Событием, с которого начался отсчет смертельного заболевания цесаревича, считается его участие в скачке на ипподроме в Царском Селе в 1860 г. Во время состязания цесаревич упал с лошади и сильно ушиб спину. Об этом эпизоде упоминали многие мемуаристы. Ф. А. Оом[1075] писал об этом так: «Затеяли скачку на ипподроме в Царском Селе… Цесаревич упал с лошади и ушиб спину. Но, не чувствуя особенной боли, отказался от всяких мер, тотчас же предложенных доктором Шестовым (тогда уже состоявшем при Его Высочестве, по рекомендации И. В. Енохина). Золотуха, которою страдал Великий Князь, бросилась на ушибленное место, которое сделалось уже с тех пор сосредоточием всех последующих страданий. В этом же году мы были в Либаве, где Его Высочеству были предписаны морские купания.

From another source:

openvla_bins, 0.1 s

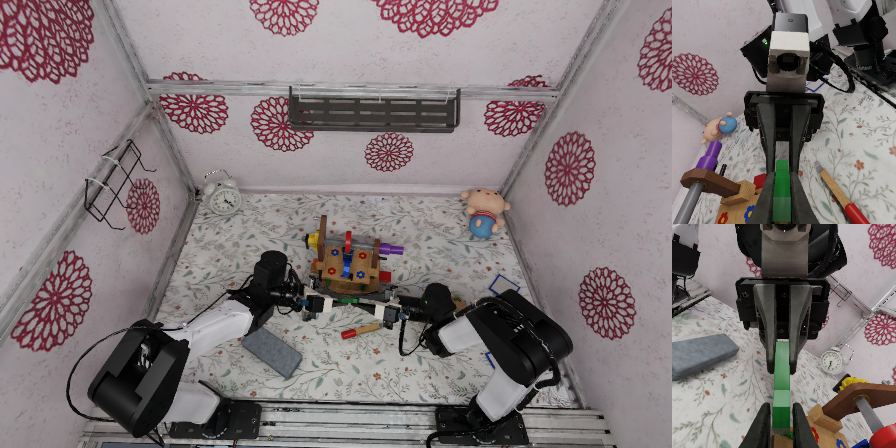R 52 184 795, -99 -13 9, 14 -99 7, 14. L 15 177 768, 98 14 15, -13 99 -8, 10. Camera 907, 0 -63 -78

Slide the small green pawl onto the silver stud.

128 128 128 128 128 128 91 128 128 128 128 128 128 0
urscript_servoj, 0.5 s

В 1861 г. Цесаревич весною, взяв теплую ванну на ночь, отправился с герцогом Н. М. Лейхтенбергским на охоту в Осиновую рощу. Возвратившись на другой день домой, Цесаревич у Императрицы хотел проделать с Великим Князем Сергеем Александровичем то, что делал ежедневно, т. е., обняв брата, перебросить его через свое плечо, но вдруг почувствовал такую боль в спине, что упал и, встав, не мог выпрямиться. Его снесли в постель, в которой он пролежал почти две недели. Помогло только электричество. И действительно, на этот раз болезнь была не более как прострел (lumbago), но появилась все-таки на больном, ушибленном месте. Этим успешным применением электричества впоследствии были вводимы в заблуждение все пользовавшие Его Высочество медики. Постоянно все они твердили, что болезнь ревматического свойства, но мало было обращаемо внимания именно на то обстоятельство, что ревматизм этот избрал место именно то, которое было ушиблено и сделалось гнездом золотушных отложений».[1076]

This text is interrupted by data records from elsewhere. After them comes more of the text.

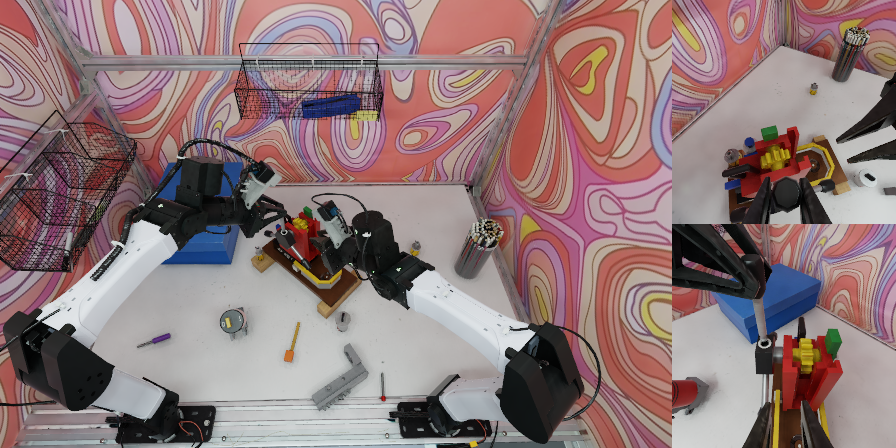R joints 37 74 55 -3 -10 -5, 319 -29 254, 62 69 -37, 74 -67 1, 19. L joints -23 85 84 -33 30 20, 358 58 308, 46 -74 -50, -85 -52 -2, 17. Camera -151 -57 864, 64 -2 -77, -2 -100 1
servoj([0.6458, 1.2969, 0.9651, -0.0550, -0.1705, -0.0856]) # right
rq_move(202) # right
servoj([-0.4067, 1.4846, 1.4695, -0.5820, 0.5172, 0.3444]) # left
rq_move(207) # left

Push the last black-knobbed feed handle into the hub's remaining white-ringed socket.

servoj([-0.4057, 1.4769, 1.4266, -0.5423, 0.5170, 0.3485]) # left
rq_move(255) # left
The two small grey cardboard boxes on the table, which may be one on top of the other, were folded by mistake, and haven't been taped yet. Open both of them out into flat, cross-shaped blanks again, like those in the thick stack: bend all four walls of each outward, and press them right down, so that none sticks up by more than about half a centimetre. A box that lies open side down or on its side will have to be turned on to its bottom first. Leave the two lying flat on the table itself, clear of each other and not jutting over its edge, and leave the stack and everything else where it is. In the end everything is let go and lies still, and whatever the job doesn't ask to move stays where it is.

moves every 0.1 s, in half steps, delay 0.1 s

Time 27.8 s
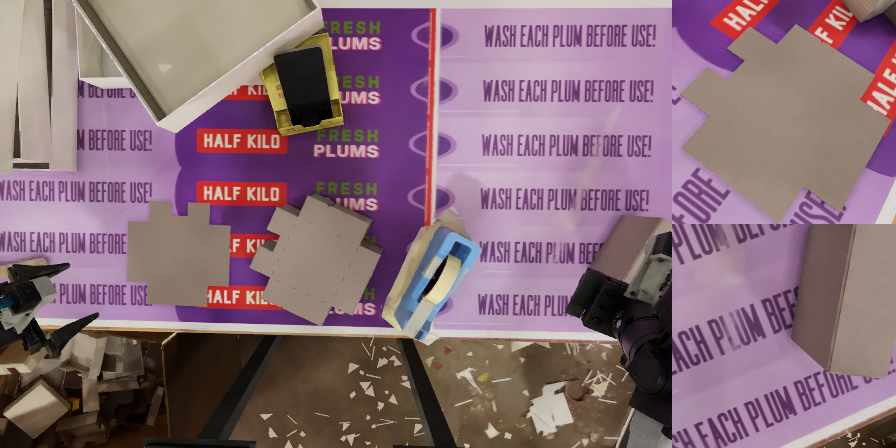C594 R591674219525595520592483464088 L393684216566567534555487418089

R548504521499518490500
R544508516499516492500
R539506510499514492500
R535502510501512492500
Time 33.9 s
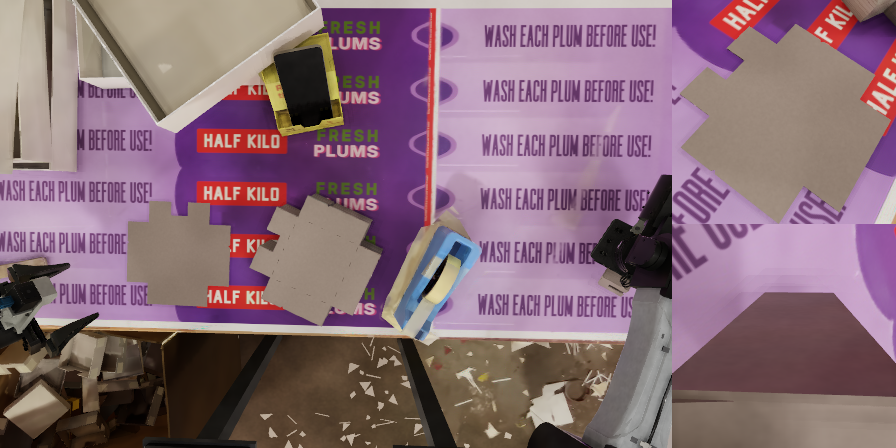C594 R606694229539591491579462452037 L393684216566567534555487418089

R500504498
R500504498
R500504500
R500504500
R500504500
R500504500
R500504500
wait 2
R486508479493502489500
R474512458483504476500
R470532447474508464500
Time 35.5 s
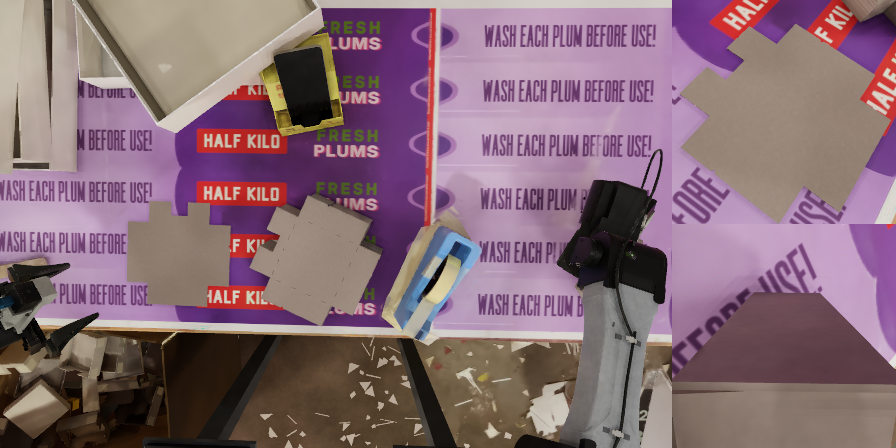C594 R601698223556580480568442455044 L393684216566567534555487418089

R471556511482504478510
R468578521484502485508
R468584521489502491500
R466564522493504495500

Пытались лечить наследника методами врачебной гимнастики. Как свидетельствует М. П. Фредерикс, «каждый день приходил гимнаст и насильно выпрямлял несчастного страдальца, который кричал и плакал от страшных страданий. Тогда говорили его окружающие, что он бабится».[1077]

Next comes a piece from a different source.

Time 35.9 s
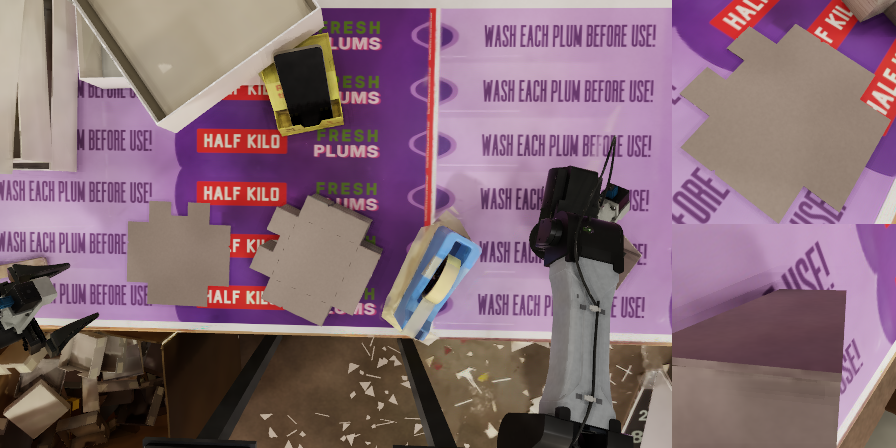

Болезнь постепенно прогрессировала, и в ноябре 1863 г. помощник воспитателя великого князя Александра Александровича (будущего императора Александра III. – И. З.) Н. П. Литвинов отметил в дневнике в ноябре 1863 г.: «Александр Александрович был у наследника, у которого, кажется, новый нарыв, и он почти не ходит».[1078] О заболевании цесаревича становится достаточно широко известно. По воспоминаниям князя В. П. Мещерского, в 1864 г., после Пасхи, «Цесаревич впервые занемог и должен был остаться в Петербурге. Чем именно он занемог – трудно было сказать, ибо состоявший при нем доктор Шестов сам ограничивался догадкою, что это маленькая простуда. Но когда я вошел в спальню Цесаревича, я увидел его лежащим на кровати. С лицом, совсем белым, как полотно. Я испугался своего впечатления и никак не мог уяснить себе, чтобы маленькая простуда могла отразиться на лице такою страшною переменою. Сам же Цесаревич жаловался только на слабость. И по временам на боли в пояснице. Его лицо приняло какой-то желтоватый оттенок и как-то осунулось, в особенности в нижней его части».[1079]